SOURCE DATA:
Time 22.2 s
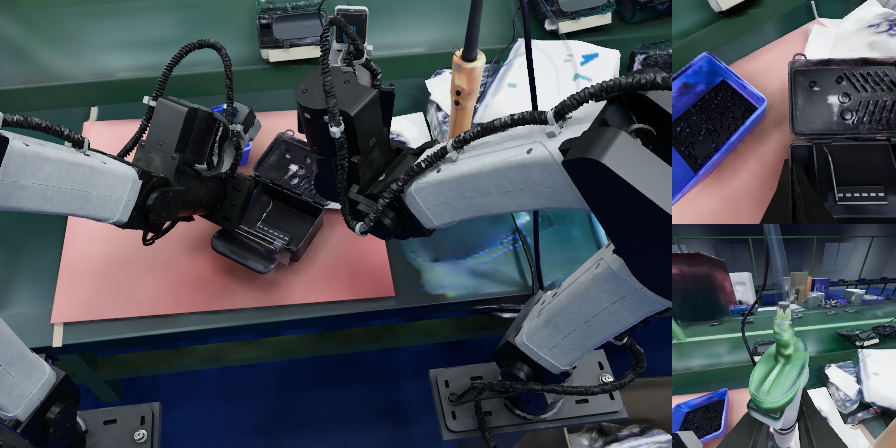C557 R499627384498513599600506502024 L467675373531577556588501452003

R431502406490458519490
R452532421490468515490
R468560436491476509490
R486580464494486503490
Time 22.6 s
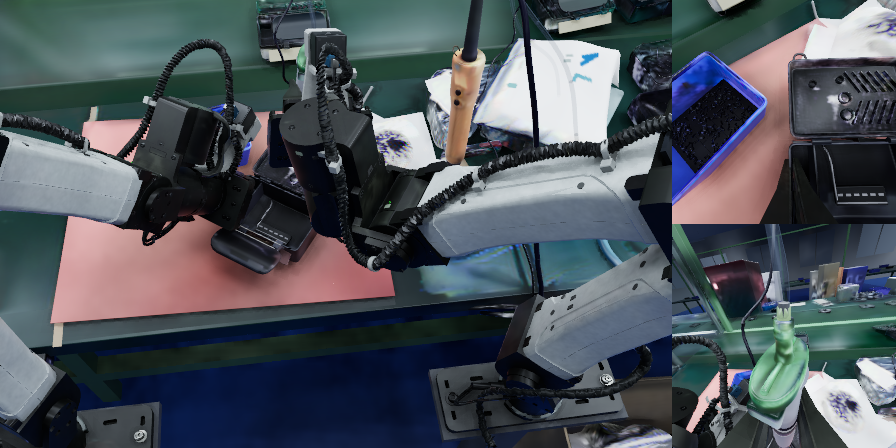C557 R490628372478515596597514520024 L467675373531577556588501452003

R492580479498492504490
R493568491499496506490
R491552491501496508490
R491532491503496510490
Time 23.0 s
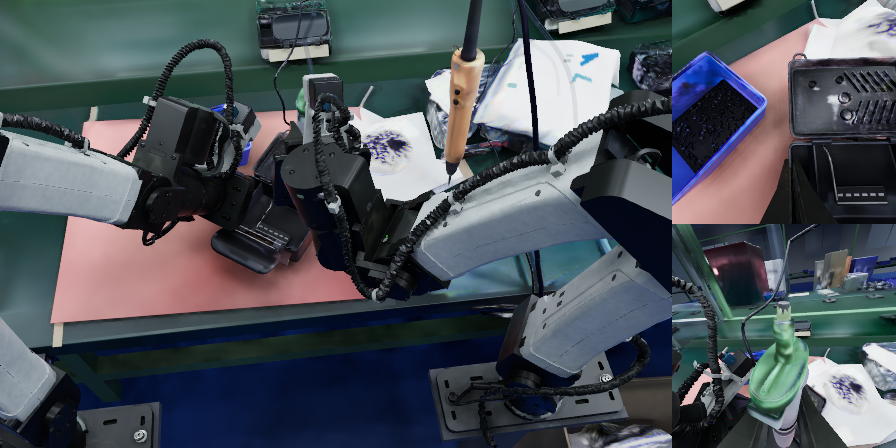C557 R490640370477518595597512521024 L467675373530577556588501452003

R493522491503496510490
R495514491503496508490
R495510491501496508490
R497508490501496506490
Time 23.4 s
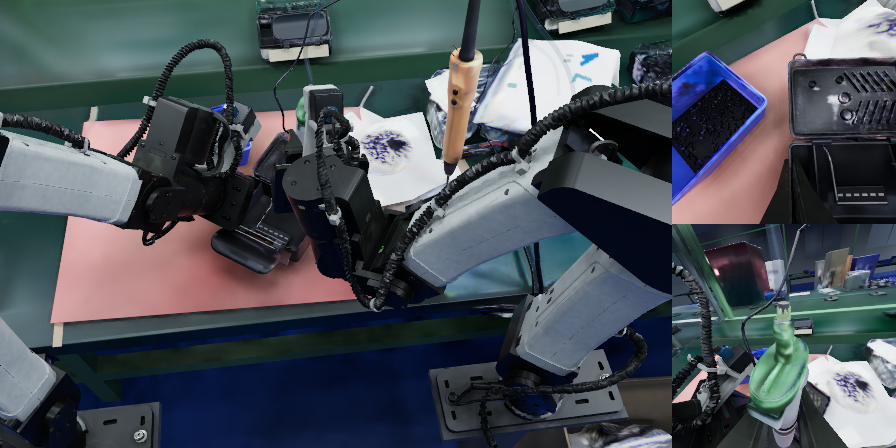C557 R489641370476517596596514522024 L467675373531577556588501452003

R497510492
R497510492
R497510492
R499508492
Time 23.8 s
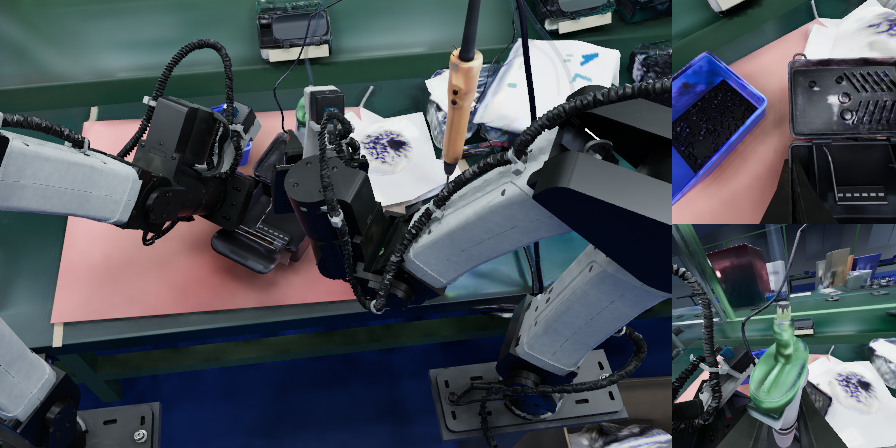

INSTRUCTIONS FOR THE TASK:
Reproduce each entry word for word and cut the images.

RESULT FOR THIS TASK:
Time 22.2 s
C557 R499627384498513599600506502024 L467675373531577556588501452003

R431502406490458519490
R452532421490468515490
R468560436491476509490
R486580464494486503490
Time 22.6 s
C557 R490628372478515596597514520024 L467675373531577556588501452003

R492580479498492504490
R493568491499496506490
R491552491501496508490
R491532491503496510490
Time 23.0 s
C557 R490640370477518595597512521024 L467675373530577556588501452003

R493522491503496510490
R495514491503496508490
R495510491501496508490
R497508490501496506490
Time 23.4 s
C557 R489641370476517596596514522024 L467675373531577556588501452003

R497510492
R497510492
R497510492
R499508492
Time 23.8 s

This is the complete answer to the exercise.